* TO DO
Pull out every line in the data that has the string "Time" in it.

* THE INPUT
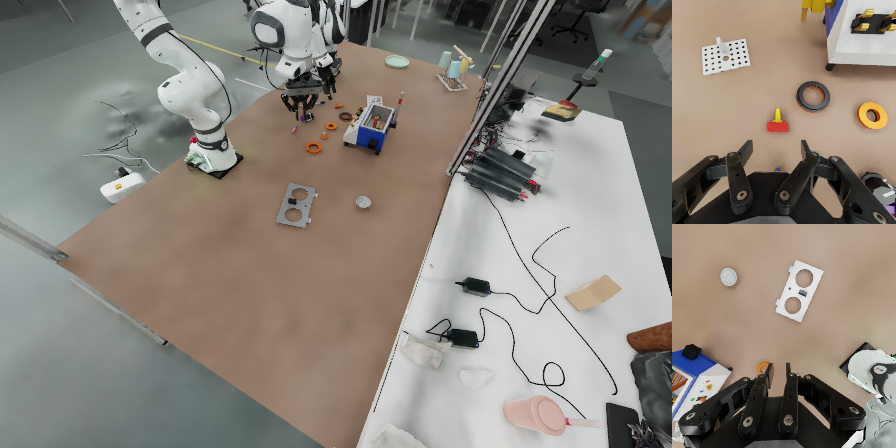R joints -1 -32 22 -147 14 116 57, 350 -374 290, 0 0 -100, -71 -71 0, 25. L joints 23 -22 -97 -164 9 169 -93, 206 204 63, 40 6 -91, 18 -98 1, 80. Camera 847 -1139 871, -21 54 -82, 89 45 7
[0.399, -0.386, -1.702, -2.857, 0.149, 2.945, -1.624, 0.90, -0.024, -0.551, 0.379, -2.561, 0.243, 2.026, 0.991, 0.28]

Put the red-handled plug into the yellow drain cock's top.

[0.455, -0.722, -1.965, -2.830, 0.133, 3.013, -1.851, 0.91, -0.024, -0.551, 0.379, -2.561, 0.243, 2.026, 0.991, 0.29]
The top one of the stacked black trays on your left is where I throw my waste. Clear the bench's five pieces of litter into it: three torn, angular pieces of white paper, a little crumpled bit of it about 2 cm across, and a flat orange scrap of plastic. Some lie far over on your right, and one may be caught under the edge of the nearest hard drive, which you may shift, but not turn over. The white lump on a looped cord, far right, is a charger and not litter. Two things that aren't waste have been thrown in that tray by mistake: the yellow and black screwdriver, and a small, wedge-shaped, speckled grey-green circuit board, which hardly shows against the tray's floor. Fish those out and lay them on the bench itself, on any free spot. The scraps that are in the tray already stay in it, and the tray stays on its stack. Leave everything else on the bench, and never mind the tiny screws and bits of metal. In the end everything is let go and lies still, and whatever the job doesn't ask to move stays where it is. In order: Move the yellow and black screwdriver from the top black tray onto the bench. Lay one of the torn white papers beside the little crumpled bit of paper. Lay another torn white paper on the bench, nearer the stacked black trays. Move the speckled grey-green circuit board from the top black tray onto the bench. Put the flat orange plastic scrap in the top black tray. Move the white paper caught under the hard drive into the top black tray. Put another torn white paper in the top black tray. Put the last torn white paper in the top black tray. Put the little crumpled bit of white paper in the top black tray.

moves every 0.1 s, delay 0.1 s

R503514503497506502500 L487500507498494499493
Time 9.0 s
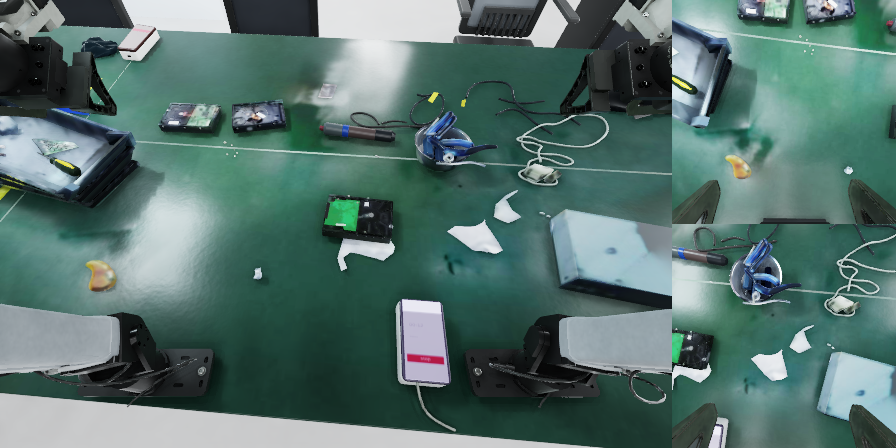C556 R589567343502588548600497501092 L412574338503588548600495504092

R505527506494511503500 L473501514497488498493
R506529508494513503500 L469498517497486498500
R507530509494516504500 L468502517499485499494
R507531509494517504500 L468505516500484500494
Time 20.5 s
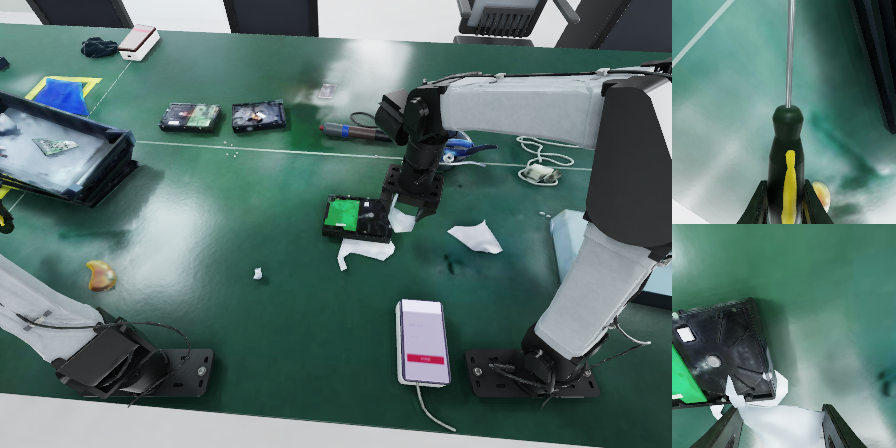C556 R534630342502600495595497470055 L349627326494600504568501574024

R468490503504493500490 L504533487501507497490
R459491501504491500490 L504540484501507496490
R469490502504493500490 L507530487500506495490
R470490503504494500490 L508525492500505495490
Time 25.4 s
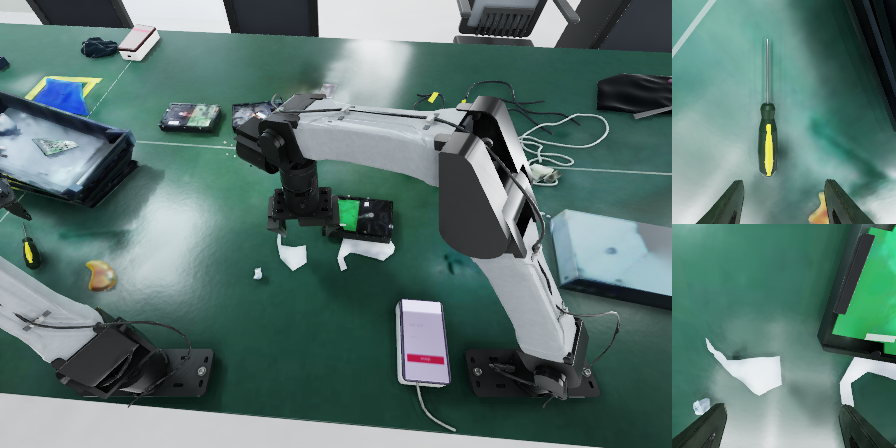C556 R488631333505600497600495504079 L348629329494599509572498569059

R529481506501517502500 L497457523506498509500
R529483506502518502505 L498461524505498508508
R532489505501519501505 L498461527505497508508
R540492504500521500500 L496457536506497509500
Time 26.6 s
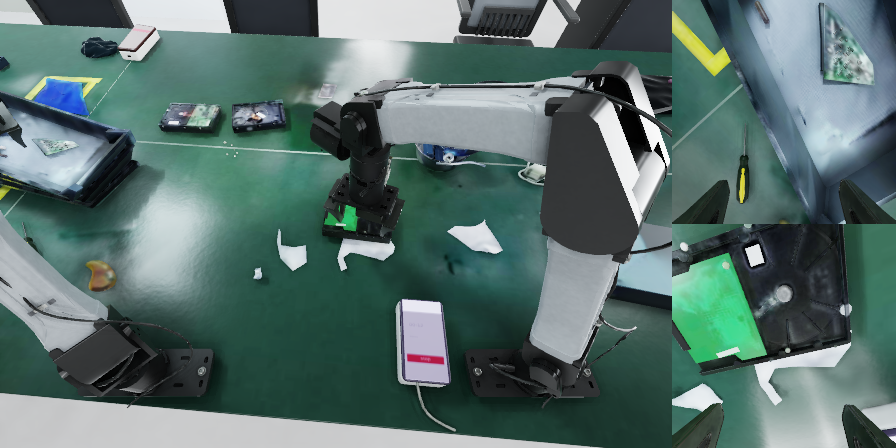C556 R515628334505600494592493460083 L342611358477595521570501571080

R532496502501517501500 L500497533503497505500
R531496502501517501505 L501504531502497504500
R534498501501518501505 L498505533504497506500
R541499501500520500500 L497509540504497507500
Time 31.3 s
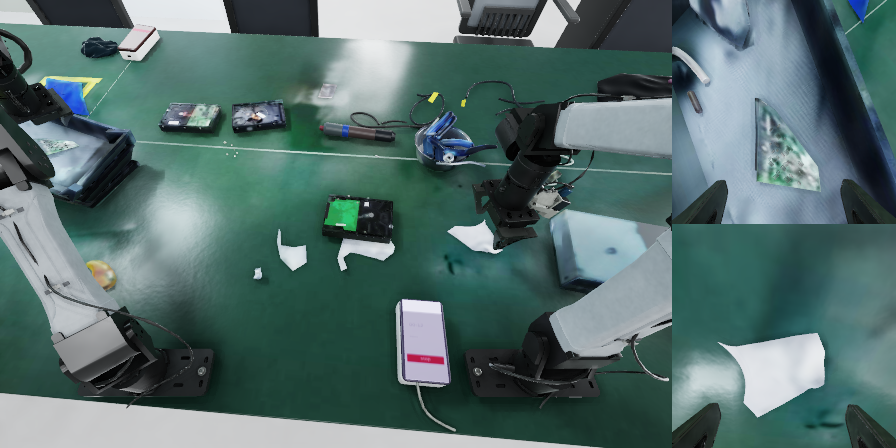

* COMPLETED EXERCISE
Time 9.0 s
Time 20.5 s
Time 25.4 s
Time 26.6 s
Time 31.3 s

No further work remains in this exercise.